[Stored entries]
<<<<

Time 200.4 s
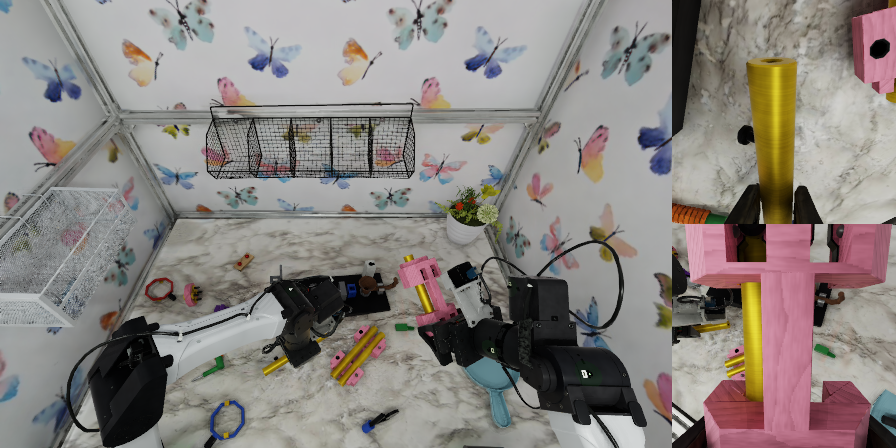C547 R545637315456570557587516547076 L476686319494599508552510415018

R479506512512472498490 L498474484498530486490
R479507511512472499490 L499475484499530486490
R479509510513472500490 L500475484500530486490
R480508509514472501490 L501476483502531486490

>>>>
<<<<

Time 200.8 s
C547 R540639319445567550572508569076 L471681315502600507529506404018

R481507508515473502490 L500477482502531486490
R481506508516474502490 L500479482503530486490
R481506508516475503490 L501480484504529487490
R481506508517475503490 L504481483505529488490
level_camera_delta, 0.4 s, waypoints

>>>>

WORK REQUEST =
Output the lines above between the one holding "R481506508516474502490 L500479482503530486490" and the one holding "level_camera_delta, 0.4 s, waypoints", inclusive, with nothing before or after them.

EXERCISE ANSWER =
R481506508516474502490 L500479482503530486490
R481506508516475503490 L501480484504529487490
R481506508517475503490 L504481483505529488490
level_camera_delta, 0.4 s, waypoints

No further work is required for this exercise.